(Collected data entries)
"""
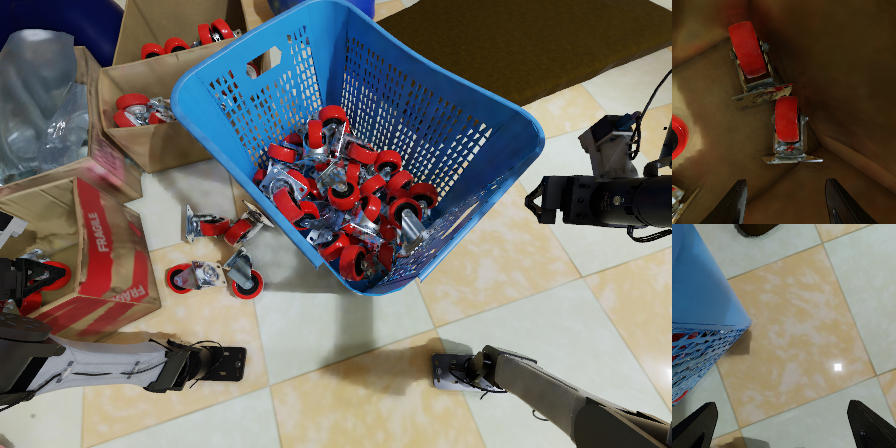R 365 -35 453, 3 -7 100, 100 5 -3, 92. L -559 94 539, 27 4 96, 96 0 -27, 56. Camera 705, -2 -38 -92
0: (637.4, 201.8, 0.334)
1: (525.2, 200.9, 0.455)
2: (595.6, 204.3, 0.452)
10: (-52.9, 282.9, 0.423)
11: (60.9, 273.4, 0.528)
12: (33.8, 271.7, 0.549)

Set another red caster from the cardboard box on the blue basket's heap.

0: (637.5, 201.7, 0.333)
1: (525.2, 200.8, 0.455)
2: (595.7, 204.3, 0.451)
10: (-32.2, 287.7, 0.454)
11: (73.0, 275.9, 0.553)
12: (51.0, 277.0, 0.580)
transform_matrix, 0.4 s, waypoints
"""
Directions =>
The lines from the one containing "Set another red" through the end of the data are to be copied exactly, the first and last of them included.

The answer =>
Set another red caster from the cardboard box on the blue basket's heap.

0: (637.5, 201.7, 0.333)
1: (525.2, 200.8, 0.455)
2: (595.7, 204.3, 0.451)
10: (-32.2, 287.7, 0.454)
11: (73.0, 275.9, 0.553)
12: (51.0, 277.0, 0.580)
transform_matrix, 0.4 s, waypoints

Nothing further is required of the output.